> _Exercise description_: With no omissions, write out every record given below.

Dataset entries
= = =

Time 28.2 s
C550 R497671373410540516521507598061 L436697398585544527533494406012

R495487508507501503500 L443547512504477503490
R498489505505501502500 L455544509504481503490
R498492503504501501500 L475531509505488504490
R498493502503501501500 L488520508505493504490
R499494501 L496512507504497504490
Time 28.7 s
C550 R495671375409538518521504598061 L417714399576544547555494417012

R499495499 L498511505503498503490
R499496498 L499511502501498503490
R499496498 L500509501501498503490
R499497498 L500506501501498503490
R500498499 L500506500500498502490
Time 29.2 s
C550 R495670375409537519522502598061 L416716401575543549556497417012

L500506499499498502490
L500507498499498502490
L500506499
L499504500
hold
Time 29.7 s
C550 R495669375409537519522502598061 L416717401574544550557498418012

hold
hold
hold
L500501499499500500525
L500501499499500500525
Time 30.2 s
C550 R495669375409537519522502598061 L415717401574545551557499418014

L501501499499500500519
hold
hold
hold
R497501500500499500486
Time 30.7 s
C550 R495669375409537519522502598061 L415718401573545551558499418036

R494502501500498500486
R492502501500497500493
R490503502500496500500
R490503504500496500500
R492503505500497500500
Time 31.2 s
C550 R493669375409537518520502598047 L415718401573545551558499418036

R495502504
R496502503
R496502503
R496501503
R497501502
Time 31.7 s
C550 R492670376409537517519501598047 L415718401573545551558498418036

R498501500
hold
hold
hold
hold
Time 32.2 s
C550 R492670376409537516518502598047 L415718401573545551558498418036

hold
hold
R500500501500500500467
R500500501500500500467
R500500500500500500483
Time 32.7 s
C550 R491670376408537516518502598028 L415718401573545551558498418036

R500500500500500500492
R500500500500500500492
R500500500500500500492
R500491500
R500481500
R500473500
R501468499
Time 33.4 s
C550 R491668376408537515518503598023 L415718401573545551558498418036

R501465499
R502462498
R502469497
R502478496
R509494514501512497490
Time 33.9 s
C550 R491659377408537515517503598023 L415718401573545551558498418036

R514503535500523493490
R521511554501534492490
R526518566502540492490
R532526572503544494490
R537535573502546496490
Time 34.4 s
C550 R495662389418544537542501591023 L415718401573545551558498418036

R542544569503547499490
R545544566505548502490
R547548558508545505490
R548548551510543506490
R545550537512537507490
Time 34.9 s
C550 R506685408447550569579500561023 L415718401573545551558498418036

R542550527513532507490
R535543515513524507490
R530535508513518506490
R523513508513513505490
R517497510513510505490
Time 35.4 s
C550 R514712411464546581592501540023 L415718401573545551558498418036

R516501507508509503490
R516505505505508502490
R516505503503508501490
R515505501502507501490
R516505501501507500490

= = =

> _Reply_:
Time 28.2 s
C550 R497671373410540516521507598061 L436697398585544527533494406012

R495487508507501503500 L443547512504477503490
R498489505505501502500 L455544509504481503490
R498492503504501501500 L475531509505488504490
R498493502503501501500 L488520508505493504490
R499494501 L496512507504497504490
Time 28.7 s
C550 R495671375409538518521504598061 L417714399576544547555494417012

R499495499 L498511505503498503490
R499496498 L499511502501498503490
R499496498 L500509501501498503490
R499497498 L500506501501498503490
R500498499 L500506500500498502490
Time 29.2 s
C550 R495670375409537519522502598061 L416716401575543549556497417012

L500506499499498502490
L500507498499498502490
L500506499
L499504500
hold
Time 29.7 s
C550 R495669375409537519522502598061 L416717401574544550557498418012

hold
hold
hold
L500501499499500500525
L500501499499500500525
Time 30.2 s
C550 R495669375409537519522502598061 L415717401574545551557499418014

L501501499499500500519
hold
hold
hold
R497501500500499500486
Time 30.7 s
C550 R495669375409537519522502598061 L415718401573545551558499418036

R494502501500498500486
R492502501500497500493
R490503502500496500500
R490503504500496500500
R492503505500497500500
Time 31.2 s
C550 R493669375409537518520502598047 L415718401573545551558499418036

R495502504
R496502503
R496502503
R496501503
R497501502
Time 31.7 s
C550 R492670376409537517519501598047 L415718401573545551558498418036

R498501500
hold
hold
hold
hold
Time 32.2 s
C550 R492670376409537516518502598047 L415718401573545551558498418036

hold
hold
R500500501500500500467
R500500501500500500467
R500500500500500500483
Time 32.7 s
C550 R491670376408537516518502598028 L415718401573545551558498418036

R500500500500500500492
R500500500500500500492
R500500500500500500492
R500491500
R500481500
R500473500
R501468499
Time 33.4 s
C550 R491668376408537515518503598023 L415718401573545551558498418036

R501465499
R502462498
R502469497
R502478496
R509494514501512497490
Time 33.9 s
C550 R491659377408537515517503598023 L415718401573545551558498418036

R514503535500523493490
R521511554501534492490
R526518566502540492490
R532526572503544494490
R537535573502546496490
Time 34.4 s
C550 R495662389418544537542501591023 L415718401573545551558498418036

R542544569503547499490
R545544566505548502490
R547548558508545505490
R548548551510543506490
R545550537512537507490
Time 34.9 s
C550 R506685408447550569579500561023 L415718401573545551558498418036

R542550527513532507490
R535543515513524507490
R530535508513518506490
R523513508513513505490
R517497510513510505490
Time 35.4 s
C550 R514712411464546581592501540023 L415718401573545551558498418036

R516501507508509503490
R516505505505508502490
R516505503503508501490
R515505501502507501490
R516505501501507500490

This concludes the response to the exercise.